In this regard, it’s notable that just 6% of private sector workers belonged to a trade union in 2022, far below the almost 17% of 1983 and much higher levels of unionization in the 1970s when workers last faced significant consumer inflation. It is also likely relevant that, according to a mid-January Morning Consult poll, 46% of respondents thought the economy was already in recession with a further 25% expecting a recession in the next year. It’s hard to fight for pay increases if you’re worried about the security of your job.

Wage growth has already eased substantially since peaking at 5.9% year-over-year in March of 2022. It could, quite possibly, ease further over the next two years and continue to run below inflation in goods and services, thereby boosting corporate margins.

Other issues may be less of a drag on profits after this year. Corporate interest costs will likely continue to rise in 2023 as companies are forced to make higher interest payments on bank loans and corporate bonds. However, if, as markets expect and the Federal Reserve projects, short-term interest rates fall in 2024, corporate profits should benefit from cheaper financing.

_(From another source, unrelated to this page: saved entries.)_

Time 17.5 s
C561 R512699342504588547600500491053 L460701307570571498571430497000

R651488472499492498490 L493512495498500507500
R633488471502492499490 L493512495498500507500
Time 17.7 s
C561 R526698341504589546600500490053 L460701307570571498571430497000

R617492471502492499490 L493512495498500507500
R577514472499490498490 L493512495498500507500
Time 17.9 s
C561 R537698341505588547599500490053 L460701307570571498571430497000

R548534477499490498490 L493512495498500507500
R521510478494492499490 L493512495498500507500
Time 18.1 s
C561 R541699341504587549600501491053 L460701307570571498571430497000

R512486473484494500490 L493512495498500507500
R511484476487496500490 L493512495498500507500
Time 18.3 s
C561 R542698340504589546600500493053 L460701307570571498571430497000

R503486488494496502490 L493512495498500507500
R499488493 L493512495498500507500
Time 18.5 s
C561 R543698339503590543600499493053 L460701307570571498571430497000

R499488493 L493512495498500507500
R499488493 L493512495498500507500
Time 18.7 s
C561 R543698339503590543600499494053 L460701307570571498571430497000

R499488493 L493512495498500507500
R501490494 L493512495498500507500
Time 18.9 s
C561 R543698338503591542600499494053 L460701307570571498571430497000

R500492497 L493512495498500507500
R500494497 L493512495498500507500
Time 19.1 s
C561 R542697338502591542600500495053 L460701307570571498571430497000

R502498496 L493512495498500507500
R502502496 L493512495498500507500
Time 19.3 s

Tax increases should also hurt profit growth in 2023 but not in 2024. According to the Joint Committee on Taxation, the imposition of a minimum corporate tax on large corporations and the tax on stock buybacks should raise roughly $40 billion in the current fiscal year, $42 billion in fiscal 2024 and lower amounts in fiscal 2025 and beyond. If this is accurate, it implies a roughly 3% hit to S&P500 earnings growth in calendar 2023 but no further hit to earnings growth thereafter. Divided government suggests that there will be no further increase in corporate taxes before 2025 at the earliest.

Finally, a higher dollar cut U.S. profits from abroad in 2022 and, even if the dollar were to drift down from current levels for the rest of the year, 2023 corporate taxes will be handicapped by a high exchange rate. However, a slow fall in the dollar from here should boost earnings from abroad in 2024 and beyond.

Getting Back To Profit Growth
Adding it up, even if the economy avoids recession, 2023 will be a difficult year for corporate profits. If there is a recession, profits will likely fall sharply. However, as the economy stabilizes and settles into what we believe should be a slow-growth, low-inflation and low-to-moderate interest rate environment, profits should recover and likely outpace economic growth overall.

Since the mid-1980s, adjusted after-tax profits have risen from roughly 5% of GDP to over 10% of GDP. This doesn’t reflect fast economic growth, extraordinary productivity gains or a tailwind from a falling exchange rate boosting overseas earnings. Rather it is testament to the success of corporations in growing their share of the pie by squeezing labor costs and boosting sales. Profits have also received an assist from Washington in the guise of generally falling corporate tax rates and low real interest rates. While these trends have stalled, to some extent, in the current post-pandemic economy, they should re-emerge in the years ahead, providing strong support to U.S. equities.

David Kelly is chief global strategist at JPMorgan Asset Management.